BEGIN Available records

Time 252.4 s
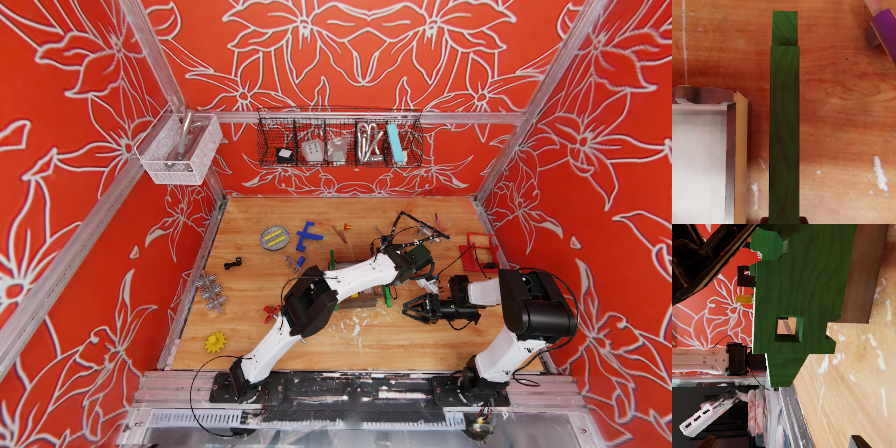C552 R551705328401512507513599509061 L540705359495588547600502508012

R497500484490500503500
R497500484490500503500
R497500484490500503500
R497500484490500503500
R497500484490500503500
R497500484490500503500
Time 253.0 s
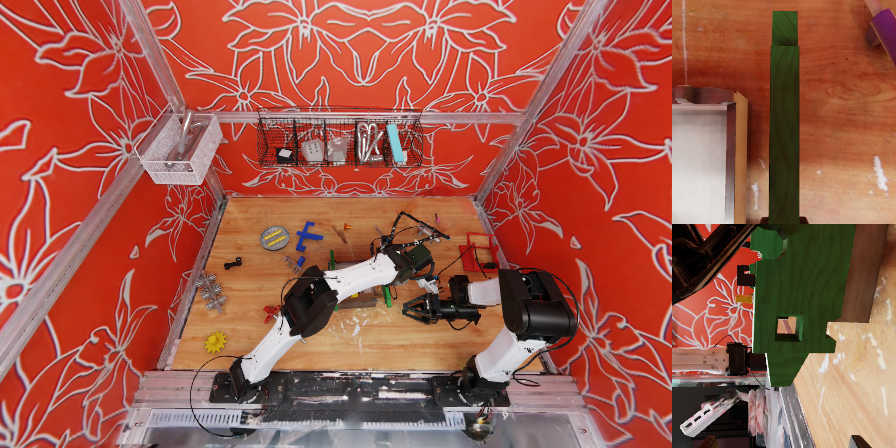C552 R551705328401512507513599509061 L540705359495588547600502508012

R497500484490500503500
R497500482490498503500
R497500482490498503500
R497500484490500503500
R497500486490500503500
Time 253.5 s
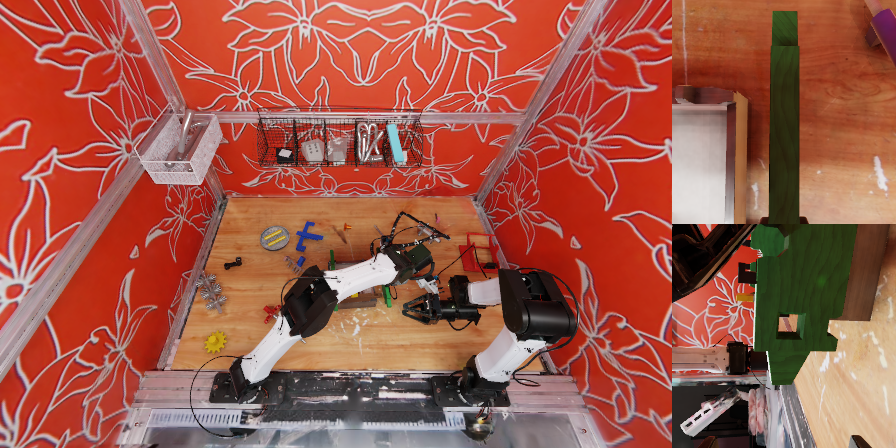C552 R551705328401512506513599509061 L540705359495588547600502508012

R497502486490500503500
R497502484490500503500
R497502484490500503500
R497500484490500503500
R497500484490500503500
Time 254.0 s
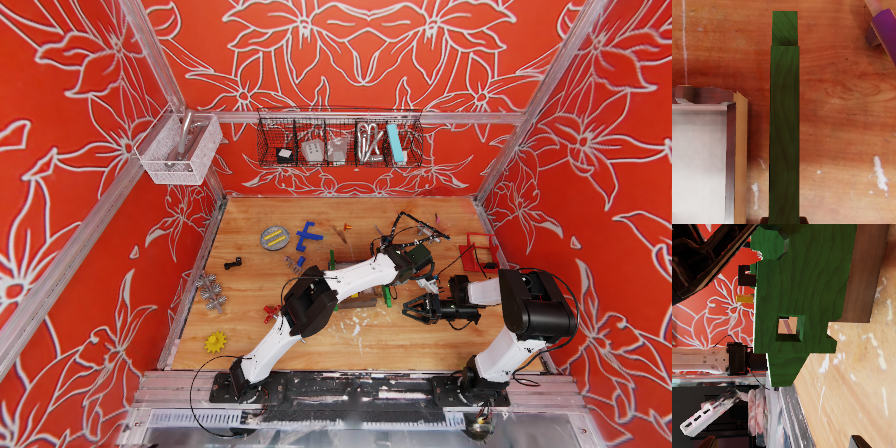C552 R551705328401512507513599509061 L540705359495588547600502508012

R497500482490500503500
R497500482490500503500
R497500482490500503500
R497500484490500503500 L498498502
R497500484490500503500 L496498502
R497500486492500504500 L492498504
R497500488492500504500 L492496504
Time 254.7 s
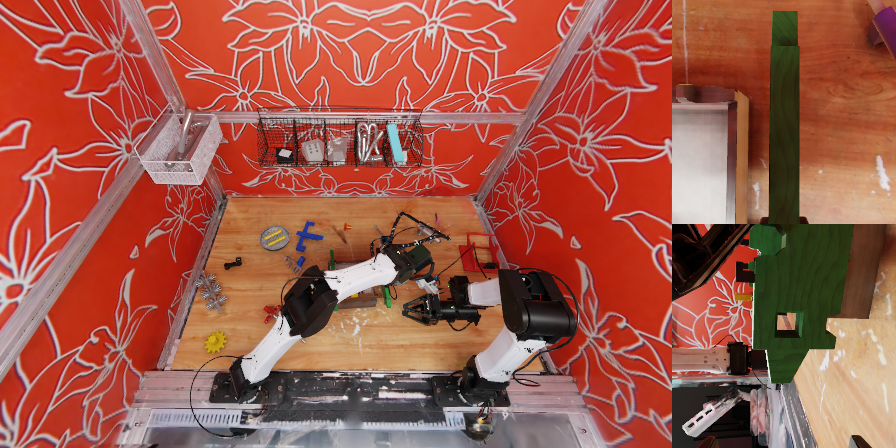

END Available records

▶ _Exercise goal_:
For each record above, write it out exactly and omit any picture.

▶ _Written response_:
Time 252.4 s
C552 R551705328401512507513599509061 L540705359495588547600502508012

R497500484490500503500
R497500484490500503500
R497500484490500503500
R497500484490500503500
R497500484490500503500
R497500484490500503500
Time 253.0 s
C552 R551705328401512507513599509061 L540705359495588547600502508012

R497500484490500503500
R497500482490498503500
R497500482490498503500
R497500484490500503500
R497500486490500503500
Time 253.5 s
C552 R551705328401512506513599509061 L540705359495588547600502508012

R497502486490500503500
R497502484490500503500
R497502484490500503500
R497500484490500503500
R497500484490500503500
Time 254.0 s
C552 R551705328401512507513599509061 L540705359495588547600502508012

R497500482490500503500
R497500482490500503500
R497500482490500503500
R497500484490500503500 L498498502
R497500484490500503500 L496498502
R497500486492500504500 L492498504
R497500488492500504500 L492496504
Time 254.7 s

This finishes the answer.